Avec cet éventuel barrage parlementaire, Québec solidaire pourrait faire grincer bien des dents, agacer nombre de Québécois.

Mais QS ne cherche pas à faire l’unanimité. Il se prémunit contre l’arrivée d’un hypothétique éventuel représentant d’un Parti vert québécois à l’Assemblée nationale. Il tente surtout d’attirer le plus possible de sympathisants péquistes, libéraux et même caquistes. Et, plus encore, de faire de grands sémaphores à un maximum de jeunes Québécois.

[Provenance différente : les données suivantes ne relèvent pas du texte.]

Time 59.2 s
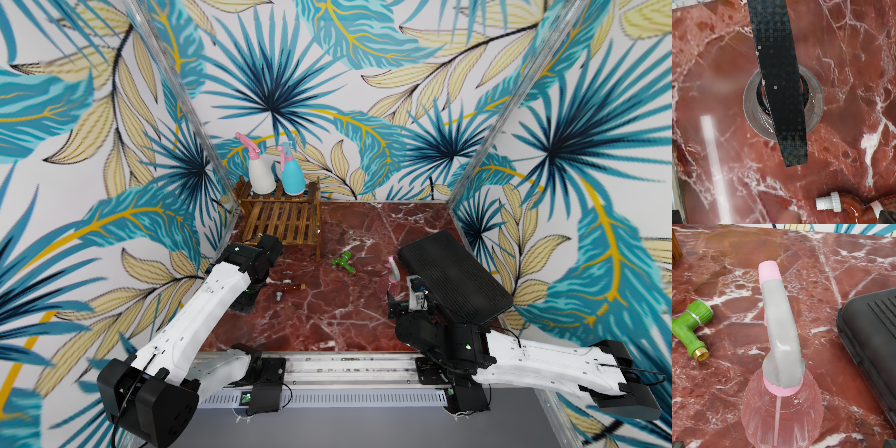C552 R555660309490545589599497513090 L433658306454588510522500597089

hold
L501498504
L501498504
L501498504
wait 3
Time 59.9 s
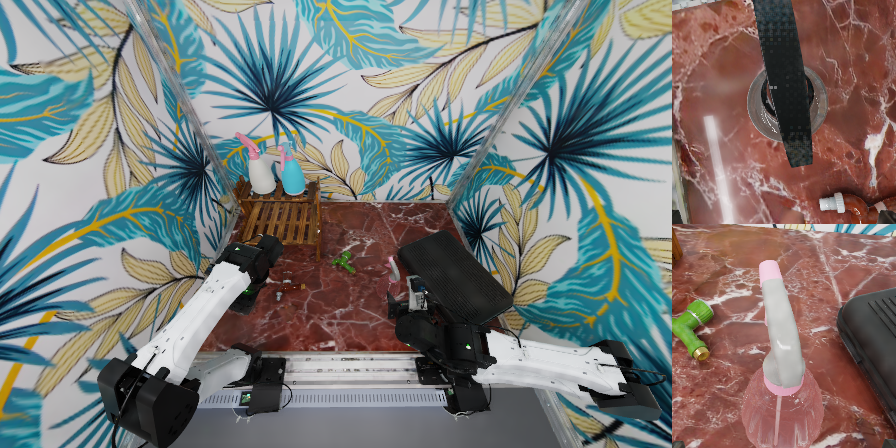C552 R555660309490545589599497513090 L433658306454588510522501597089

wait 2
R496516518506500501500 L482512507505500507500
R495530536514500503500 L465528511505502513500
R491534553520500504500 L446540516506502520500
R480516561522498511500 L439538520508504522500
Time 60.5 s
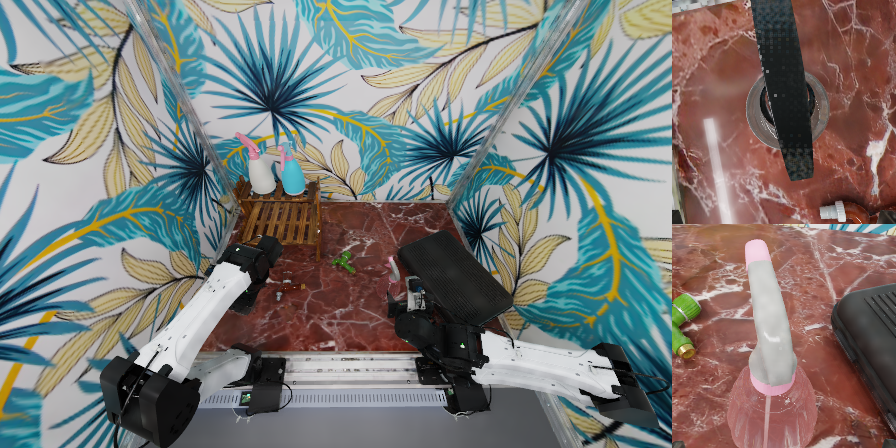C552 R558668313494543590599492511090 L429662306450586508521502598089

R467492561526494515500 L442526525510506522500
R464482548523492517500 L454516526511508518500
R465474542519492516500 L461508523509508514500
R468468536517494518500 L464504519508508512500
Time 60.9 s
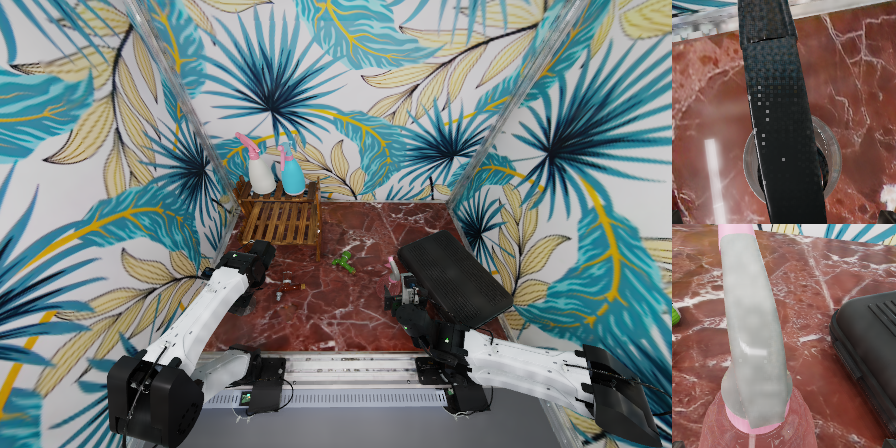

QS tente de s’arroger ce dossier, de le faire sien. Il ne sera toutefois pas seul sur le terrain. Avec un chef comme Sylvain Gaudreault, le Parti québécois s’engagerait résolument dans le combat contre les changements climatiques.

Crédibilité

Contrairement à ce que plusieurs espèrent, la question climatique ne sera sans doute pas le principal facteur sur lequel se détermineront tous les électeurs le 21 octobre — non plus que tous les citoyens du Québec en 2022. Elle sera une variable importante, certes, mais pas la seule.

Au Québec, toute la question des marges de manœuvre réclamées par François Legault comptera le 21 octobre. Là-dessus, les conservateurs sont beaucoup plus en phase avec lui que les libéraux.

Sur la question climatique, chacun devra de plus distinguer les propositions relevant du simple affichage politique des mesures crédibles — ainsi que de la crédibilité des différents porteurs de ballon. Le plan carboneutre de Justin Trudeau, par exemple, doit être mis dans la balance avec l’achat du pipeline Trans Mountain. Et avec les plans de ses adversaires. Car les conservateurs ont aussi le leur.

N’empêche. Un nouveau paradigme est apparu ces derniers mois et ces dernières années : un parti qui aspire au pouvoir, de nos jours, ne peut plus faire fi de la question climatique. Il ne peut plus l’ignorer — de moins en moins, en tout cas. Pas plus au Québec qu’au Canada.

Cette question devient et deviendra le très grand marqueur de notre époque. Et plus le temps avancera, plus une chose se révélera : sans plan à la fois ambitieux, sérieux et applicable, un parti se disqualifiera, manquera à son devoir et passera à côté des responsabilités qui devraient être les siennes.